Environment. The testbed is established on a cluster of fourteen nodes connected by a 1 Gbit Ethernet switch. Five nodes are used to transmit data source through Kafka. One node serves as the nimbus of Storm, and the remaining eight nodes act as supervisor nodes. Each data source node and the nimbus node have a Intel E5-2620 2.00 GHz four-core CPU and 4 GB of DDR3 RAM. Each supervisor node has two Intel E5-2620 2.00 GHz four-core CPU and 64 G of DDR3 RAM. We implement comprehensive evaluations of our prototype on Storm-0.9.5 and Ubuntu-14.04.3.

Data Sets. We use TPC-H benchmark [14] to test the proposed algorithms, and generate the TPC-H data sets using the dbgen tool shipped with TPC-H benchmark. All the input data sets are pre-generated into Kafka before feeding to the stream system. We adjust the data sets with different degrees of skew on the join attributes under Zipf distribution by choosing a value for skew parameter z. By default, we set z = 1, and generate 10 GB data.

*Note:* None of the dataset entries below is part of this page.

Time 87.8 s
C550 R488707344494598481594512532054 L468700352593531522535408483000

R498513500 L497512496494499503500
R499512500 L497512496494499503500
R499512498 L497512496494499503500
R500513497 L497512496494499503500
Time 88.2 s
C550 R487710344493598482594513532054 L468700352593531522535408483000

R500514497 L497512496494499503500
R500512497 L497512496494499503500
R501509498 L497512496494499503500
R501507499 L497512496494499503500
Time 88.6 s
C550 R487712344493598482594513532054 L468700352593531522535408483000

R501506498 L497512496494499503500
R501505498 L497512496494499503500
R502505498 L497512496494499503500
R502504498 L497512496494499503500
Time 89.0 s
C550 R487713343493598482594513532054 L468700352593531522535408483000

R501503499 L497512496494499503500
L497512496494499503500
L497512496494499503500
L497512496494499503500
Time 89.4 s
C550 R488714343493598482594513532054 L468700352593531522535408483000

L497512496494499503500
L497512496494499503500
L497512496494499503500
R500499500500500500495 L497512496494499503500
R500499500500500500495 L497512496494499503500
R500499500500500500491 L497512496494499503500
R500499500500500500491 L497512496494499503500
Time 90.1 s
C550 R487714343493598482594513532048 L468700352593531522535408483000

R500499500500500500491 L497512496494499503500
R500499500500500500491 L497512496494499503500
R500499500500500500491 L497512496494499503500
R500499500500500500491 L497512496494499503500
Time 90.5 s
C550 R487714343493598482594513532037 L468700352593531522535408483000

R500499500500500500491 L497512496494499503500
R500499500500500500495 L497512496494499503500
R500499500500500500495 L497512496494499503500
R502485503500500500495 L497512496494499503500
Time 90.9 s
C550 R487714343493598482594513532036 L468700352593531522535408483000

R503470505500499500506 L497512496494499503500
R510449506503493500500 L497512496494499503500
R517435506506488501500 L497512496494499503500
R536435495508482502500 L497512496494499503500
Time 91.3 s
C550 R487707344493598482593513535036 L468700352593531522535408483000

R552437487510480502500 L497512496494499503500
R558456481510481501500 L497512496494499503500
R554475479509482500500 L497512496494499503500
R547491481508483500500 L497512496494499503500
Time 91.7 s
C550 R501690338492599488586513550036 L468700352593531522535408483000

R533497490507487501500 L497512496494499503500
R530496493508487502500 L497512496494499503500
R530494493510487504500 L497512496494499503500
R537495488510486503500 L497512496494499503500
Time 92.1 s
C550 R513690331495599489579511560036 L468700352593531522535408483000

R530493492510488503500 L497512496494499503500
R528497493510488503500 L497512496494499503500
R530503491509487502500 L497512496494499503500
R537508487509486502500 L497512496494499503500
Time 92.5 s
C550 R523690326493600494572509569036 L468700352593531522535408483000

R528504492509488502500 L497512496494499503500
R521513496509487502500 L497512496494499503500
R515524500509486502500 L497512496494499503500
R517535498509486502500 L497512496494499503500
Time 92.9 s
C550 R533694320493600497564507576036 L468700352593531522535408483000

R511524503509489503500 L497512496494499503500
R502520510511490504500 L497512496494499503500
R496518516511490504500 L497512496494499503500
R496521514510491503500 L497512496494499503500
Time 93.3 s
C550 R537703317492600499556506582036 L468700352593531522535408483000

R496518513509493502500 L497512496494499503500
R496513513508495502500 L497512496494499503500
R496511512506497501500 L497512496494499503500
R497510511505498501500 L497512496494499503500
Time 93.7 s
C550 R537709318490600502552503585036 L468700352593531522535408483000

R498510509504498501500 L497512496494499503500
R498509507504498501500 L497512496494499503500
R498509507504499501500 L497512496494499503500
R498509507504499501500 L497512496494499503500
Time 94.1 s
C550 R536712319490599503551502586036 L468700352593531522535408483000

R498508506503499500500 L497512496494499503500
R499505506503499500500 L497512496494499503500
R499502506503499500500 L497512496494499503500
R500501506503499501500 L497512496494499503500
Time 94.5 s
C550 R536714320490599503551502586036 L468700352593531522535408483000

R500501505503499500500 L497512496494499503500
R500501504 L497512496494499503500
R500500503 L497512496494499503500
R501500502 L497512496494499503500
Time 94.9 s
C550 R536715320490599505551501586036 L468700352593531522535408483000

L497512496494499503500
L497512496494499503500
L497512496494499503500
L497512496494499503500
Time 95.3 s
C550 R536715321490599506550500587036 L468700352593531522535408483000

Queries. We employ three join queries, namely two equi-joins from the TPC-H benchmark (Q3 and Q5) and one synthetic band-join (Band) is used in [4, 5]. The Band are expressed as follows:

figure c

Models. We use three algorithms for evaluating the query performance, namely D-JB, JB [5] and JB6 [5]. D-JB is proposed in this paper. JB divides the pus on average, and each half of the pus corresponds to a data stream. JB6 means there are 6 subgroups in each side for random routing.

5.2 Throughput and Latency

We compare the throughput and latency among the different models by using queries of Q3, Q5 and Band. As shown in Fig. 2(a), the throughput of D-JB is largest than JB and JB6. However, the throughput of JB is lowest due to it needs to do the whole network broadcast operation, the communication is too large. Figure 2(b) shows that the latency of D-JB is lowest, and the latency of JB is highest.

Fig. 2.
figure 2

Throughput and latency

5.3 Scalability

When the cluster scales out, we further study the scalability of D-JB, JB and JB6. Since JB and JB6 do not support scaling out dynamically for full-history online join, we use Taychon to implement these models, which can scale out processing nodes without restarting topologies in Storm. As shown in Fig. 3(a), (b) and (c), the run time of D-JB is the shortest in these models, and the scalability of D-JB is the strongest. Moreover, since Q5 involves the largest number of data streams and the most complex join operation, the run time of Q5 is more than Q3 and Band. And, because of Band involves only one data stream, it can get the minimum run time.

Fig. 3.
figure 3

Runtime

6 Conclusion

In this paper, we propose online join method for skewed and varied data streams. Based on the join-biclique model, we give a mixed key-based and tuple-based partitioning scheme to handle data skew in one side of the join-biclique model, and present a strategy for redistribution of processing units in two sides of this model. Finally, we design a migration algorithm about state consistency to support full-history joins and adaptive resource management. Our experimental results demonstrate that our proposed framework can be better to deal with data skew, significantly improve the throughput and reduce the latency of DDSMS.